The New Vacuum Solar Telescope (NVST) is a 1-meter vacuum solar telescope that aims to observe the fine structures of active regions on the Sun. The main tasks of the NVST are high resolution imaging and spectral observations, including the measurements of the solar magnetic field. The NVST has been collecting more than 20 million FITS files since it began routine observations in 2012 and produces maximum observational records of 120 thousand files in a day. Given the large amount of files, the effective archiving and retrieval of files becomes a critical and urgent problem. In this study, we implement a new data archiving system for the NVST based on the Fastbit Not Only Structured Query Language (NoSQL) database. Comparing to the relational database (i.e., MySQL; My Structured Query Language), the Fastbit database manifests distinctive advantages on indexing and querying performance. In a large scale database of 40 million records, the multi-field combined query response time of Fastbit database is about 15 times faster and fully meets the requirements of the NVST. Our slestudy brings a new idea for massive astronomical data archiving and would contribute to the design of data management systems for other astronomical telescopes.

Keywords

1. INTRODUCTION

The New Vacuum Solar Telescope (NVST) is a 1-meter vacuum solar telescope which is located at the north-east side of Fuxian Lake, a world-class observational site in Yunnan province of China. The main tasks of the NVST are high resolution imaging and spectral observations in visible and near infrared bands, including measurements of the solar magnetic field (Liu & Xu 2011; Liu et al. 2014).

As a modern optical telescope, NVST has been producing massive data of 20 million observation files since it began routine observation in 2012. The average number of records in one year is about 10 to 12 millions. Such massive data are produced by a variety of instruments on the NVST. The NVST has a multichannel high resolution imaging system, one chromosphere channel and two photosphere channels. The fine structures of active regions and their evolutions in the photosphere and the chromosphere can be observed at the same time. The NVST also has two multi-band spectrometers, a medium-dispersion multi-band spectrometer in optical bands and a high-dispersion multiband spectrometer in the near infrared.

Figure 1 shows the architecture diagram of the NVST data storage. The observational data produced by the various instruments are hierarchically saved in FITS file format into a massive storage system. To avoid conflicts, multi-level directories are setup to store the respective files. The top level is a directory named using the observation date. The second level consists of the subdirectories under the top level directory named after the different terminal device ID. The FITS files are saved into different subdirectories depending on the ID of the terminal device.

Figure 1.The storage diagram of observational data files.

It is necessary to build a data archiving system to manage such an enormous amount of observation files. Obviously, it is very difficult for astronomers to directly query the data from the massive FITS files. There is therefore an urgent need for a the data archiving system (DAS) that provides the functions of data storage, indexing and retrieval in a simple and intuitive manner. NVST-DAS has its specific requirements in building the DAS, such as three-year data online storage and high performance data retrieval. This means the amount of the online data records would reach at least 40 millions. High-performance data retrieval would benefit the process of high-resolution image reconstruction, a typical use of the NVST-DAS by astronomers is to quickly sort the possible high quality images. Considering that the number of the NVST observational data is increasing so fast, we are also preoccupied with questions of performance of data retrieval, especially in terms of the scalability of the database.

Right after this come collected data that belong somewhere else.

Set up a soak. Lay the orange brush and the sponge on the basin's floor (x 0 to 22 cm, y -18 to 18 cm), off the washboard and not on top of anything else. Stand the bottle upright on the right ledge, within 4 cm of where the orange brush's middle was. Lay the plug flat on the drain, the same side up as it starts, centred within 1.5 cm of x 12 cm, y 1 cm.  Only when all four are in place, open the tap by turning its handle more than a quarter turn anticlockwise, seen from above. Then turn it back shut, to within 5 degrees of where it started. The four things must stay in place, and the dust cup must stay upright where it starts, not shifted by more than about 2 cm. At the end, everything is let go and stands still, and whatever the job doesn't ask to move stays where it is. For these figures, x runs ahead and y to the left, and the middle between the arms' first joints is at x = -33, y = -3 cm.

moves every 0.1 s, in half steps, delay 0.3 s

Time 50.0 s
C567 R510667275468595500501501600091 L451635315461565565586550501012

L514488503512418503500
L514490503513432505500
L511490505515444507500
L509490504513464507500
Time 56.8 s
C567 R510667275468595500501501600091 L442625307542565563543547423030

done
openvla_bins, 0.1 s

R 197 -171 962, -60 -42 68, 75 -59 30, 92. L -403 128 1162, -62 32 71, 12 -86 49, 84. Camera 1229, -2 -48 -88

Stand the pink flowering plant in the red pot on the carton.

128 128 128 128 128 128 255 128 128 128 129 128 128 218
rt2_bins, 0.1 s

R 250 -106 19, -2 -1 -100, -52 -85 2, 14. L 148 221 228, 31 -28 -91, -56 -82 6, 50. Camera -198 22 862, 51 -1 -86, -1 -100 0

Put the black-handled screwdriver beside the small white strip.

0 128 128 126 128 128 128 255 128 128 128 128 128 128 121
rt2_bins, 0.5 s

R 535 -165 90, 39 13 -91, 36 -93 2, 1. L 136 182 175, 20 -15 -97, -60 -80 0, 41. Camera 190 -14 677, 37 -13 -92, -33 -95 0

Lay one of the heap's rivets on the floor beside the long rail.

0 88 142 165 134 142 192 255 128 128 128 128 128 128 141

The database technology is the fundamental platform of the DAS. Among modern database technologies, the relational database technology is mature and reliable. Lots of open source data archiving systems would help astronomers to build a data archiving system easily and quickly. Although the relational database technology is treated as the first choice to build this kind of system and has been discussed extensively in the literature, several studies (Otoo & Wu 2010; Parker et al. 2013; Jatana et al. 2012; Leavitt 2012) also regard that the relational database technique has limitations for large scale data indexing and retrieval. The continued increase of the amount of records might result in a noticeable performance penalty in data querying. It has become a very challenging problem to build an efficient management system for large astronomical databases with relational database technology. Although many strategies could be considered (e.g., splitting into sub-databases), it would result in a great deal of maintenance work and many potential consistency problems in the observational data. Apart from the relational database technology, NoSQL (Not Only SQL) database technology is an another choice of building the DAS. However, there are few successful cases in astronomical data archiving.

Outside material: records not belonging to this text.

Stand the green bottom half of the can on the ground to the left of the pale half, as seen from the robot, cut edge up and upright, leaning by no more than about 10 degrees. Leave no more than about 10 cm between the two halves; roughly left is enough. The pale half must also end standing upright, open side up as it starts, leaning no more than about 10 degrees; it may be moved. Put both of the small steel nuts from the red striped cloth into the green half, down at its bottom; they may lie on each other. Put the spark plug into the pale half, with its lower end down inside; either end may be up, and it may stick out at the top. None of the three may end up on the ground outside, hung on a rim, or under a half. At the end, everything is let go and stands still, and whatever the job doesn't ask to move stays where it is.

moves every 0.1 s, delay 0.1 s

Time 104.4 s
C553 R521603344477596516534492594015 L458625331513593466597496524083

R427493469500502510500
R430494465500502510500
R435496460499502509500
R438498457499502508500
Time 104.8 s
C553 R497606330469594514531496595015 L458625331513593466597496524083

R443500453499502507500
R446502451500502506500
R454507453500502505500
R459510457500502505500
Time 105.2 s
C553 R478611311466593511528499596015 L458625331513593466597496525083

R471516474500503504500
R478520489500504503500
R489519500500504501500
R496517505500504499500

In this study, we focus on the possibility of practical applications of the NoSQL database technology for massive astronomical archiving. We investigate the Fastbit NoSQL database technology theoretically, and experimentally and compare it to the relational database technology. The results of our contrast experiments prove that the Fastbit database provides significantly higher performance of data retrieval from large amount of records than a traditional relational database.

The paper is organized as follows: After an introduction of research background in Section 1, we make a survey of previous works in the literature concerned with massive data archiving in Section 2. In Section 3, we make a theoretical analysis on the bitmap index technique and further conduct an availability judgment of bitmap index through a series of contrast experiments. The NVST-DAS is introduced in more detail in Section 4 describing the architecture design of the DAS and the related key modules. Our conclusions are offered in the last section.

 

2. RELATED WORKS

The archiving of observational data is one of the oldest and most fundamental issues in astronomical observation. In general, the archiving system is typically a complex management information system, on which both the data indexing and retrieval performance heavily depend on the data indexing and retrieval performance. With the advent of computer database technology, many emerging database technologies were for the first time used for astronomical data archiving.

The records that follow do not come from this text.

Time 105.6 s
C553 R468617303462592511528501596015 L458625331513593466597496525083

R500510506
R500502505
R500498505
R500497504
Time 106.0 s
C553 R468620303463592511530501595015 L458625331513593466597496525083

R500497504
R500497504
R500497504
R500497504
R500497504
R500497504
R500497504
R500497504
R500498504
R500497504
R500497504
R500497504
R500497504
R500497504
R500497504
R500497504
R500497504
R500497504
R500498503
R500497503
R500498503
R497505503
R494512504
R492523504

Based on the difference of indexing and retrieval techniques, we investigate in detail and classify previous studies involving astronomical data indexing, retrieval and archiving into two categories: Structured Query Language (SQL) based and Not Only Structured Query Language (NoSQL) based.

1. SQL based. Due to the advantages of the relational database technology, many astronomical data archiving systems are have been created using this technology. Open source relational database products such as MySQL and PostgreSQL are widely used in astronomical data processing. For example, Atmospheric Imaging Assembly (AIA) is one of three instruments aboard the Solar Dynamics Observatory (SDO) (Pesnell et al. 2012) and takes 4096×4096-pixel images every 3/4 of a second1. Therefore, the number of the AIA images in one day is about 115 thousand which is the same as the number of NVST images. To retrieve the data, a data record management system was developed with the PostgreSQL database2.

Generally, the relation model of the observational data should be firstly considered (Baba et al. 2002; Szalay et al. 2000; Cui et al. 2008). All fields and tables should be designed carefully in order to normalize all tables in the database to a 3rd Normal Form. The field of observational date and time is typically defined as the primary key so as to identify a specific observation record. The structured query language is used to retrieve the data from the database.

2. NoSQL based. As ever increasing volumes of data (which some call the digital landfill) are generated, it becomes nearly impossible to store and retrieve data with a single computer. The management of large volumes of astronomical FITS data files is beyond the scope of traditional data indexing technologies (Greisen et al. 1981; Gray et al. 2005; Chou et al. 2011; Parker-Wood et al. 2013). Thus, NoSQL technology was presented, offering a timely alternative to the object-relational data model.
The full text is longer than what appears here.